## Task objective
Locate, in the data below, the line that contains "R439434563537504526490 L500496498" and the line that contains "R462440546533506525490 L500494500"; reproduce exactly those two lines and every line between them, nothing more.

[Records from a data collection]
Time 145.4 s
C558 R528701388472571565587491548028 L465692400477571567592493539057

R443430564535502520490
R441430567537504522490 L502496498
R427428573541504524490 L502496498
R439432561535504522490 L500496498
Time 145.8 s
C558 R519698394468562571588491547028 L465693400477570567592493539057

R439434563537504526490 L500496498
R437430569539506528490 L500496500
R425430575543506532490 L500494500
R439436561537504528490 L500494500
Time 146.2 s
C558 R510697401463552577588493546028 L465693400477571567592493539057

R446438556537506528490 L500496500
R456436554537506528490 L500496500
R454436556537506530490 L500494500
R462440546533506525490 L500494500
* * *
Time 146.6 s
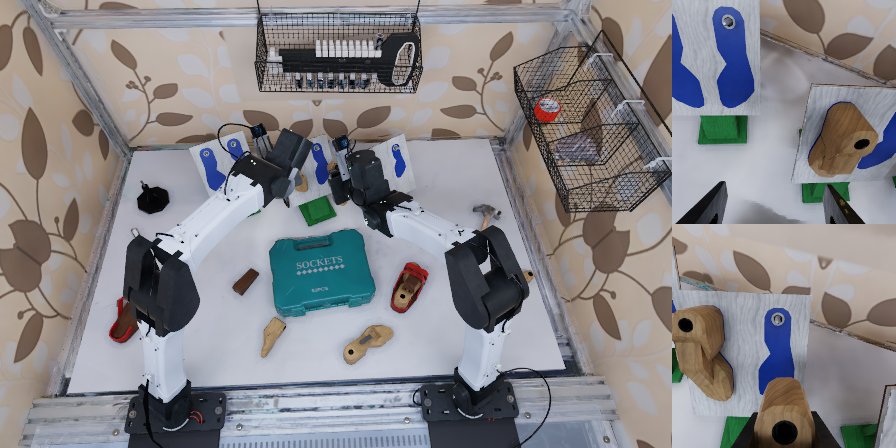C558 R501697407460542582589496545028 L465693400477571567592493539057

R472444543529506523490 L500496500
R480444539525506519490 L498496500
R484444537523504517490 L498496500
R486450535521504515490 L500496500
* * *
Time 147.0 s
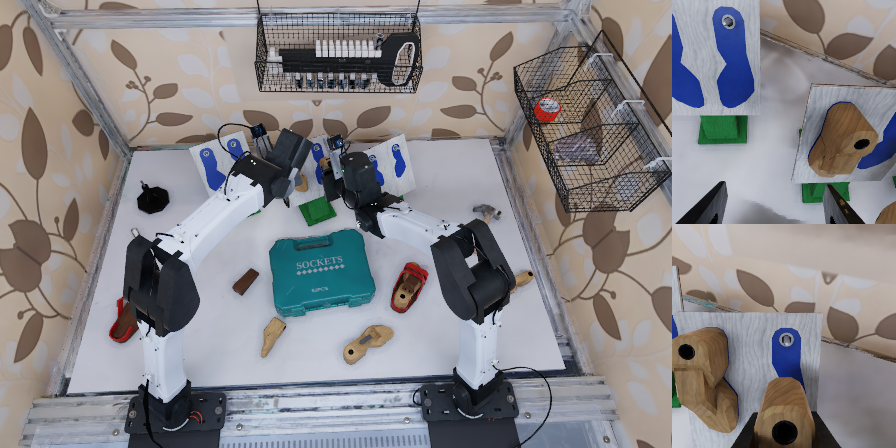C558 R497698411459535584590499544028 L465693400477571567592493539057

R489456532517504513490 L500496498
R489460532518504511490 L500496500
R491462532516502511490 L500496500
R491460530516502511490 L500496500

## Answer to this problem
R439434563537504526490 L500496498
R437430569539506528490 L500496500
R425430575543506532490 L500494500
R439436561537504528490 L500494500
Time 146.2 s
C558 R510697401463552577588493546028 L465693400477571567592493539057

R446438556537506528490 L500496500
R456436554537506528490 L500496500
R454436556537506530490 L500494500
R462440546533506525490 L500494500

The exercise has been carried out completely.